China International Economic and Trade Arbitration Commission (“CIETAC”) published its Online Arbitration Rules in 2009. These Rules clearly provide for the determination of the seat of arbitration in Article 8 which provides that “[w]here the parties have agreed on the [seat] of arbitration, their agreement shall prevail. In the absence of such an agreement, the [seat] of arbitration shall be the location of CIETAC [in Beijing].” In other words, if there is no agreement between the parties, precise instruction as to the place of arbitration, namely Beijing, is stipulated to prevent potential dispute and to ensure certainty.

In addition, the arbitration rules of China Guangzhou Arbitration Commission (“CGAC”) provide in Article 7 that, unless otherwise agreed by the parties, the location of GAZC shall be the seat of arbitration. The CGAC may, according to the specific circumstances of the case, designate a third place as the seat for arbitration. The arbitration award shall be deemed as made at the place of arbitration. This means in case of no agreement, CGAC may determine the seat of arbitration which gives more discretion to the institution.

The above examples are not exhaustive. Another Blog post discussed other institutional examples such as Russian Arbitration Association and Georgia Dispute Resolution Center.



Arbitration is a legal process that is based on the concept of party autonomy and consent. Therefore, party autonomy is of absolute priority and parties’ agreement shall be respected. The issue of the seat of arbitration in ODR can be resolved and overcome with sufficient inter-party dialogue. Institutions may assist by explaining to each party involved, the relevance of parties’ consent and try to get the parties to agree on the seat of arbitration while being mindful that the agreement is to be made at the parties’ own will.

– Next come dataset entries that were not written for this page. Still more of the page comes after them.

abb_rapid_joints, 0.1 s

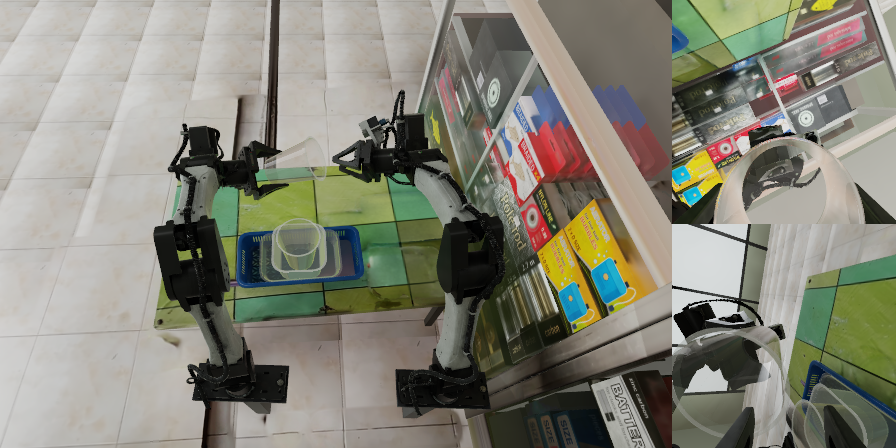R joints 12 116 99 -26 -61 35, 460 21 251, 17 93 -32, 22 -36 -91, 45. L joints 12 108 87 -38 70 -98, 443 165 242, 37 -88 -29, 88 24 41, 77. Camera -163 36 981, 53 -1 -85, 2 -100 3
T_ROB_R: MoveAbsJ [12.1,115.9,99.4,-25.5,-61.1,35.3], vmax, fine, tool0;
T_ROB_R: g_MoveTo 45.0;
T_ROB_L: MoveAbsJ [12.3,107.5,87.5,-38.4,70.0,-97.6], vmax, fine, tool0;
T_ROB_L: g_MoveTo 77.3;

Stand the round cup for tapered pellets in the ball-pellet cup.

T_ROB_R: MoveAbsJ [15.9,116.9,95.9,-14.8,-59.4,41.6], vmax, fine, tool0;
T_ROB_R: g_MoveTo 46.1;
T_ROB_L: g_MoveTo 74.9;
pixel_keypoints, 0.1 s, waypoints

Where parties do not reach an agreement as to the seat of arbitration, empowering the arbitral tribunal to determine the seat of arbitration is the best approach. Conferring arbitral tribunals with the power to determine the seat of arbitration does not derogate from the party autonomy principle. In the KCAB Rules, Article 24(2) provides that “[t]he Arbitral Tribunal may, after consultation with the parties, conduct hearings and meetings at any location it considers appropriate,” which does not exclude virtual locations. This is because the arbitral tribunal can make comprehensive assessment with regard to the circumstances of the case, including the convenience of the parties, the most relevant place to the dispute to make a fair and effective decision. In addition, the arbitral tribunal shall ensure that its award is enforceable. Therefore, the tribunal has an obligation to consider whether the use of ODR violates, for example, the arbitration law of the seat.

KCAB INTERNATIONAL and Seoul IDRC have conducted multiple virtual hearings. The KCAB Rules do not explicitly include ODR arbitration, so parties need to opt in to conduct virtual hearings. Parties should submit their respective proposals on ODR procedures to the institution including the choice of the seat. If parties do not come to an agreement, the tribunal may determine the seat of arbitration under the KCAB Rules and the Secretariat would liaise with the tribunal to ensure enforceability of the arbitral awards.



The use of ODR is no longer science fiction. We have already been relying on certain aspects of the ODR system by exchanging letters via e-mail and submitting electronic evidence. Arbitration is meant to be a time-efficient and cost-effective dispute resolution under parties’ agreement. Combined with ODR, arbitration will benefit from more efficiency from automation and advantages of artificial intelligence. Insofar as we do not lose sight of the essence of arbitration that is party autonomy, the determination of the seat of arbitration shall be de jure and valid.